Today's M&A environment is much different than it was just two years ago.

"Choppy is probably the best way to describe it," says Gavin Slader, head of the investment bank for JMP, a Citizens company. "We're still seeing deals get done. We're still seeing big deals get done in the current M&A environment. But certainly, rising interest rates have created a universe of buyers that are taking a much harder look when thinking about potential acquisitions. And layer on top of that some of the broader macroeconomic uncertainty, both domestic and abroad, and we're in an environment where folks are just a little bit more cautious about the deals that they get done and are certainly taking more time to do diligence and ultimately execute those transactions."

Two years ago, it was an environment of pretty easy money. Interest rates weren't yet on the rise and though COVID created uncertainty, the economy, he says, was actually humming along pretty well.
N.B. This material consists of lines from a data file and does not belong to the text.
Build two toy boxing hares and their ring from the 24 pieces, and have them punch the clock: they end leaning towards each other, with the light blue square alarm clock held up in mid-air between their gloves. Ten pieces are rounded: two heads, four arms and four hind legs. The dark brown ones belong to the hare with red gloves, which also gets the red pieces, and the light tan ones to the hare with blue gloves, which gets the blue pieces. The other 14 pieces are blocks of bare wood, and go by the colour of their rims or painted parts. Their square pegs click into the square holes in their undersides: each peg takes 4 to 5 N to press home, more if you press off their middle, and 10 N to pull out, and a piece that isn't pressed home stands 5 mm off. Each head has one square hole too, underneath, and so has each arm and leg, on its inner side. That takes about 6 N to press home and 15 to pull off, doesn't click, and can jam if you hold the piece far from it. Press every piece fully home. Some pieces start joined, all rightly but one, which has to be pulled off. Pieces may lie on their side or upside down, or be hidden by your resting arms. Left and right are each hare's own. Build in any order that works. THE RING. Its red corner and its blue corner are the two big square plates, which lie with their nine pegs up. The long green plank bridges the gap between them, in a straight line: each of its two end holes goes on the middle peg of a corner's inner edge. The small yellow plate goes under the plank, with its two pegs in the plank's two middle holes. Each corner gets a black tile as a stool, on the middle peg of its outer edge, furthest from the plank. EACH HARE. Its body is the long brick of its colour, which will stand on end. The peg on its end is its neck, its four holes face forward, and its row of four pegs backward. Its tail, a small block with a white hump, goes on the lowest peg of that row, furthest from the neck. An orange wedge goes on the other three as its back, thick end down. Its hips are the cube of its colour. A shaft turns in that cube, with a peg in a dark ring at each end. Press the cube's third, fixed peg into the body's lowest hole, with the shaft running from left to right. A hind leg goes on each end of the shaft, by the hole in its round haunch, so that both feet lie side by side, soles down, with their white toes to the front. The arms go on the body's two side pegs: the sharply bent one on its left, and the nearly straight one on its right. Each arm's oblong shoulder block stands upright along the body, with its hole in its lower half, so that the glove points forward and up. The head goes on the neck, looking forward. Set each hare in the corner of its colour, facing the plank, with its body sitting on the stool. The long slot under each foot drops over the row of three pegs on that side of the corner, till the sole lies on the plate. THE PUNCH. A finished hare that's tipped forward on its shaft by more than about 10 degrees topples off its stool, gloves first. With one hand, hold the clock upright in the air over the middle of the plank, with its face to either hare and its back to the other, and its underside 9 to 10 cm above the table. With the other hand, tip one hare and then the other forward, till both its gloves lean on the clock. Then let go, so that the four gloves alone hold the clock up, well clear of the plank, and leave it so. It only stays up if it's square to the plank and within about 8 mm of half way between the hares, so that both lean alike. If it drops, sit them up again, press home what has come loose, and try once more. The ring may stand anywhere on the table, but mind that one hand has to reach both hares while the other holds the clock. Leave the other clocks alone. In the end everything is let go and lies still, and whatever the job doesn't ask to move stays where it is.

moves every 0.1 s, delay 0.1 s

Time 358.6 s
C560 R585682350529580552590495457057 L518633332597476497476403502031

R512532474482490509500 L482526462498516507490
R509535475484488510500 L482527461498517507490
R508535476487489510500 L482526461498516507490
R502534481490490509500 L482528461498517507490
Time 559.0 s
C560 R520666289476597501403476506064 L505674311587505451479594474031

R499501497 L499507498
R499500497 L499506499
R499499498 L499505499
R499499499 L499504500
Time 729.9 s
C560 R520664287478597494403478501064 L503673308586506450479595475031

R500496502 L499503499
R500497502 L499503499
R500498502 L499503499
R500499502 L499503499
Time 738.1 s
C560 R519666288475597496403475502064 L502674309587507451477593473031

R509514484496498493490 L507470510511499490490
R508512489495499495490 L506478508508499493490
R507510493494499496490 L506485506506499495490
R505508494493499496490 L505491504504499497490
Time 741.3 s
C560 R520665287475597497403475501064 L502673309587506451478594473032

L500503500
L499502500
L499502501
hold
"You had business leaders that I think felt very front-footed about going out, executing transactions, growing their businesses inorganically. And with the end of 2021, we started to see that environment, change," he says. "We started to see the first signs of inflation creep in and then followed shortly thereafter by the Fed's response to that. As acquirers generally looked at their ability to execute transactions, and importantly, execute transactions that penciled out economically at a higher cost of interest, it started to be more difficult. We started to see growth slowing. And ultimately we saw a lot of firms start to become more inwardly focused as they thought about operating their own business and maximizing their own operation as opposed to going out and actively pursuing acquisition opportunities to either grow their business or grow their footprint."

Slader spoke on the Smart Business Dealmakers Podcast, offering his state of M&A — an overview of the conditions dealmakers are facing and predictions for how the 2023 deal year finishes up.